Rob pidió a Merlin que repitiera la extraña melodía del nombre, hasta que lo memorizó.

—¿Es difícil llegar a Persia?

—Sí. Varios años de peligroso trayecto. Viajes por mar, una larga travesía por tierra cruzando terribles montañas y vastos desiertos. —Merlin miró penetrantemente a su huésped—. Debes quitarte de la cabeza las academias persas. ¿Cuánto sabes de tu propia fe, joven barbero? ¿Estas familiarizado con los problemas de tu Papa ungido?
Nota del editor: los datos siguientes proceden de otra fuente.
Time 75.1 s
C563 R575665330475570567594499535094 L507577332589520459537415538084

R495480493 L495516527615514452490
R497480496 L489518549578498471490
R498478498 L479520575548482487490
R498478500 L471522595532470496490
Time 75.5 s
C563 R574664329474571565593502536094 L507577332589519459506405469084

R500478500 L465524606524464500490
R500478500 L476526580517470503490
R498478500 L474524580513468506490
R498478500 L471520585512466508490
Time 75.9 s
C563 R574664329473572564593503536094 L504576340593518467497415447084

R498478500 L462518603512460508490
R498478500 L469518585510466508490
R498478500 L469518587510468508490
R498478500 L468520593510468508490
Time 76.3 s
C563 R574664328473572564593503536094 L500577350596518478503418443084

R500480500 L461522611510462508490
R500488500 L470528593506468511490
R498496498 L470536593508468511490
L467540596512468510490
Rob se encogió de hombros.

—¿Juan XIX?

En verdad, más allá del nombre del pontífice y del hecho de que regía la Santa Iglesia, Rob no sabía nada.
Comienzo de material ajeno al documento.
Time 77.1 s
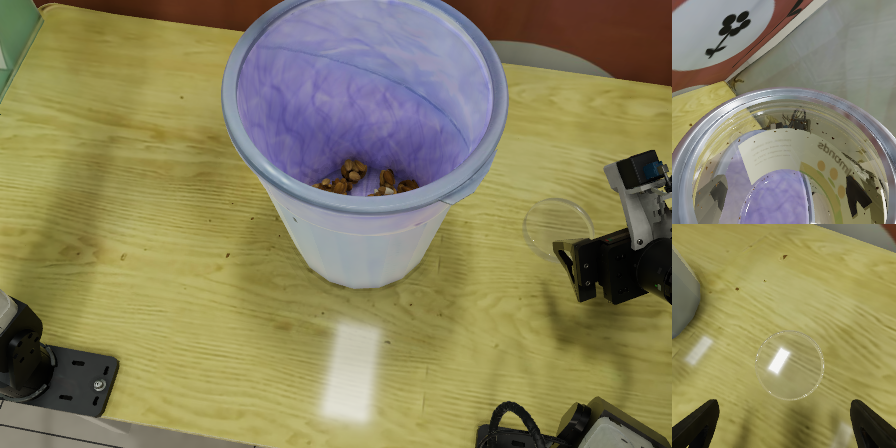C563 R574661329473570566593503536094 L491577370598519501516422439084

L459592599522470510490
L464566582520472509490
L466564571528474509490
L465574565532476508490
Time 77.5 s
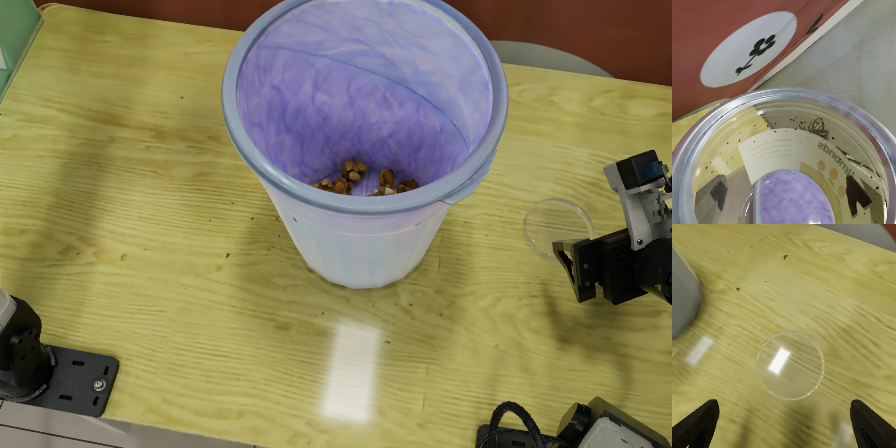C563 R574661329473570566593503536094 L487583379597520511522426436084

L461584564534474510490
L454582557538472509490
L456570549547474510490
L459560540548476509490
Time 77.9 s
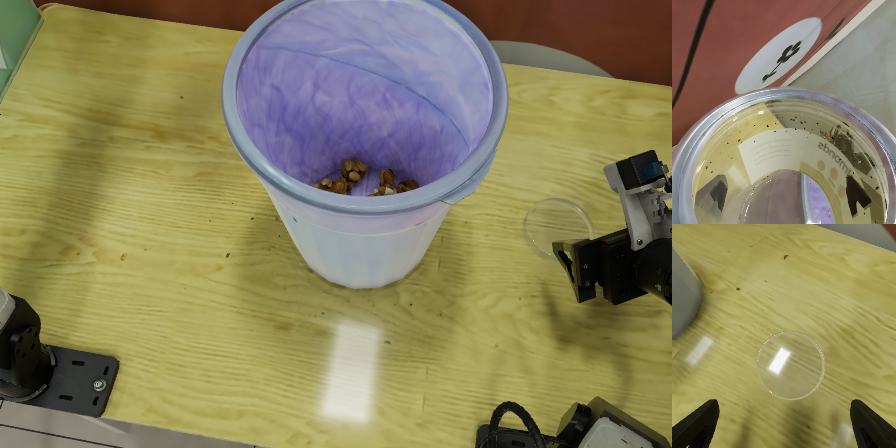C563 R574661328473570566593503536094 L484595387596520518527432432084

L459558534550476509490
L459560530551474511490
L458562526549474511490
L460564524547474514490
—Juan XIX. Es un Papa que está a horcajadas entre dos Iglesias gigantescas en lugar de una, a la manera de un hombre que intenta montar dos caballos. La Iglesia occidental siempre le muestra fidelidad, pero en la Iglesia oriental hay constantes rumores de descontento. Hace doscientos años, el patriarca Focio se rebeló al frente de los católicos orientales en Constantinopla, y desde entonces ha cobrado fuerza el movimiento hacia un cisma en la Iglesia.

»En tus propios tratos con los sacerdotes habrás observado que desconfían de médicos, cirujanos y barberos, creyendo que por medio de la oración ellos son los únicos guardianes legítimos de los cuerpos de los hombres, además de sus almas.

Rob refunfuñó.

—La antipatía de los sacerdotes ingleses hacia quienes ejercen el arte es insignificante en comparación con el odio que sustentan los sacerdotes católicos orientales por las escuelas de medicina árabes y otras academias musulmanas. Viviendo codo con codo con los musulmanes, la Iglesia oriental está entregada a una guerra virulenta y constante con el Islam para atraer a los hombres hacia la gracia de la única fe verdadera. La jerarquía oriental ve en los centros de enseñanza árabes una incitación al paganismo y una terrible amenaza. Hace quince años, Sergio II, que entonces era Patriarca de la Iglesia oriental, declaró que todo cristiano que asistiera a una escuela musulmana situada al este de su patriarcado, era un sacrílego y un quebrantador de la fe, culpable de prácticas paganas. Ejerció presiones para que el Santo Padre de Roma se sumara a esta declaración. Benedicto VIII trataba de ser elevado a la Santa Sede. Un presagio le señala como el Papa que presenciaría la disolución de la Iglesia. Para apaciguar al descontento oriental, cumplimentó de buena gana la solicitud de Sergio. El castigo por paganismo es la excomunión.